The interesting thing about my husband is that he finally came to read the signs that I was going to walk out and has modified his behaviour for the moment. I think your husband has shown that he could do that but it just may take a little time and a lot of commitment from you to see it through.

With a child you don't reward bad behaviour and I don't think that you have anything to lose by trying that approach with your husband. Well done on making the first move.
 

jennifer1967

Registered User
Mar 15, 2020
3,768
0
Southampton
@Lawson58
That's what I'm going to have to do. It's for to be better than being reduced to tears. He had another outburst this afternoon so i walked out and sat reading on my bed. He came to find me after ten minutes, apologised for losing it, but then immediately started the same argument. "I'm sorry, but..." is no apology.
hello @Kika im experiencing eruptions and flare ups. the eruptions are getting better and fewer but the flare ups are ongoing. if he starts, i just say if you dont stop, im going to my room and he knows i mean it. it makes him stop and think. he makes me cry on a regular basis but since i have been saying it, it has calmed down a bit as he doesnt like sitting on his own. i can usually predict the mood first thing in the morning as to what kind of day im going to get. i really shouldnt have to be on my guard and dread whats going to happen. music helps so much
 

Kika

Registered User
May 11, 2019
19
0
Hello @jennifer1967
Perhaps the warning, rather than just walking out, might work for my husband - I shall try that next time. Because of course there will be a next time.
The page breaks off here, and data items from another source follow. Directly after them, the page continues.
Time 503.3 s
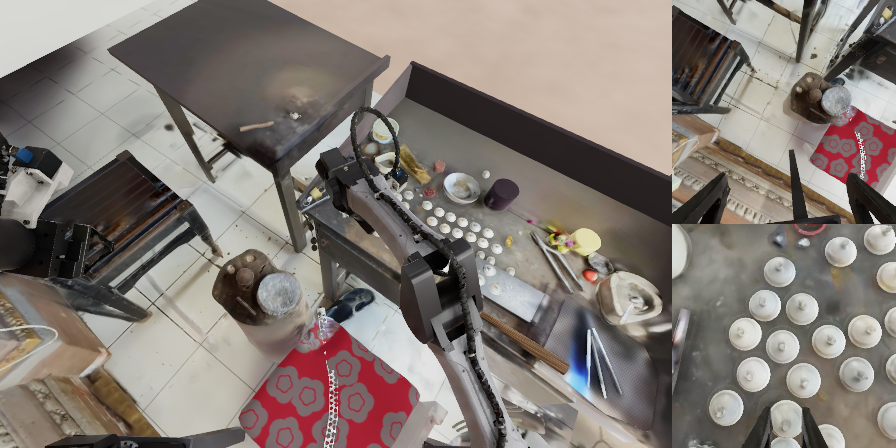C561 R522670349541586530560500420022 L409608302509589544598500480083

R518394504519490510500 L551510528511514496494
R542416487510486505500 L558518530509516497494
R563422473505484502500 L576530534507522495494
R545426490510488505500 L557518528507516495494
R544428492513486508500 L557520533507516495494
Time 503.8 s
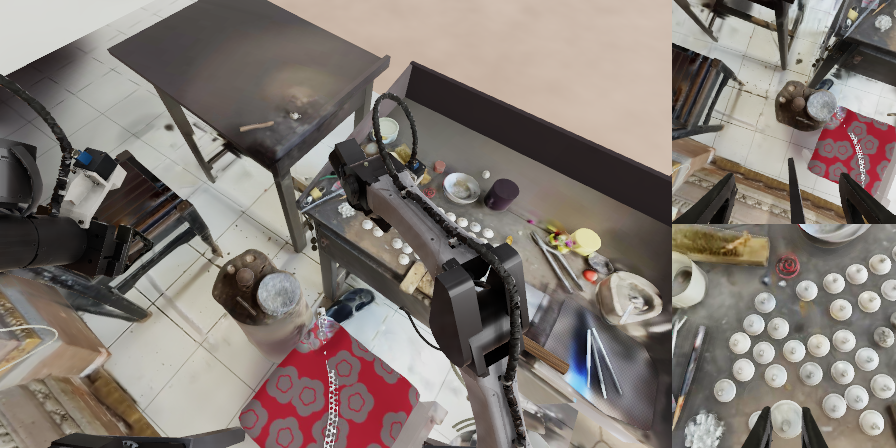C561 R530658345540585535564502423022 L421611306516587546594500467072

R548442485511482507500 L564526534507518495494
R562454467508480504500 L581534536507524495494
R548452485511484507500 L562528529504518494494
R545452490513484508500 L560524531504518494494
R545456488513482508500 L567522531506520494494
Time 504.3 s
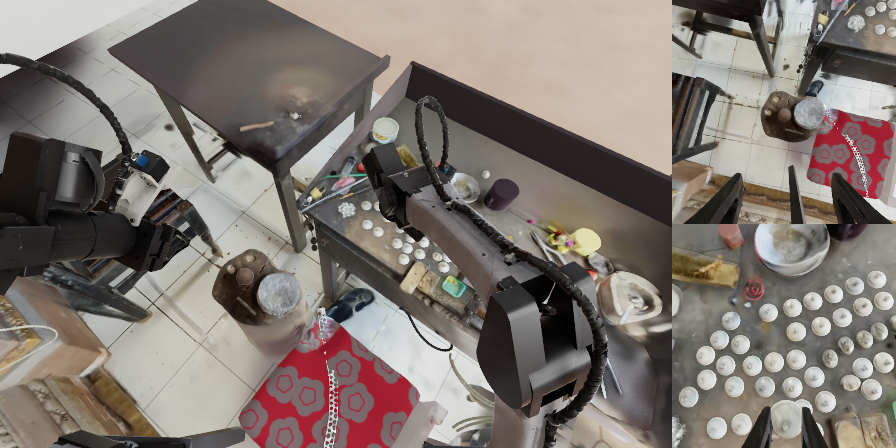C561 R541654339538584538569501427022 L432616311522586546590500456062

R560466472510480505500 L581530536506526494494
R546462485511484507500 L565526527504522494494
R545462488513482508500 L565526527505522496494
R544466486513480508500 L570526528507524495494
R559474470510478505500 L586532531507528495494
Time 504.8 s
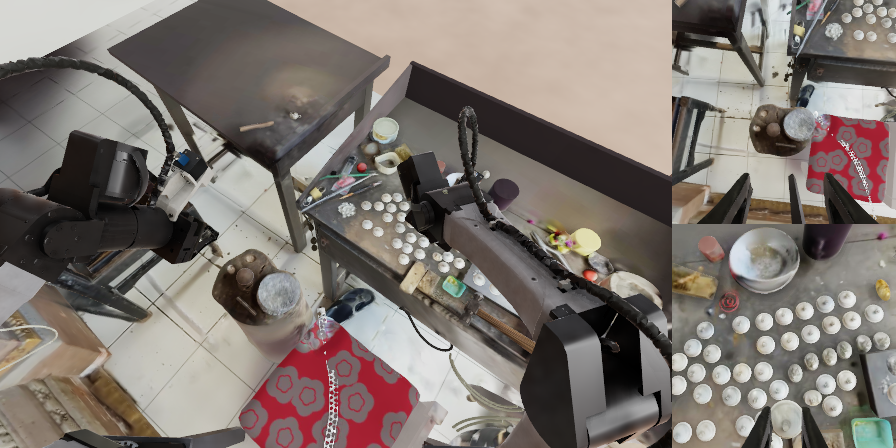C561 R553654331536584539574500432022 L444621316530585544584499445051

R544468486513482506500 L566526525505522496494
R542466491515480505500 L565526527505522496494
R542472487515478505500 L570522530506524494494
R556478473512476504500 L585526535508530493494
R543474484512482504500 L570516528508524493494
And as you say, we shouldn't have too walk on eggshells - it's exhausting.
 

Thethirdmrsc

Registered User
Apr 4, 2018
312
0
It is exhausting, and I am still learning. But why should I cry, or be belittled? We have some great conversations when he is “normal”, but I can now tell if he is in his trance, and am going to do as @Lawson58 says and walk away more and not engage. Reacting to him blows my temper up, and doesn’t do me any good.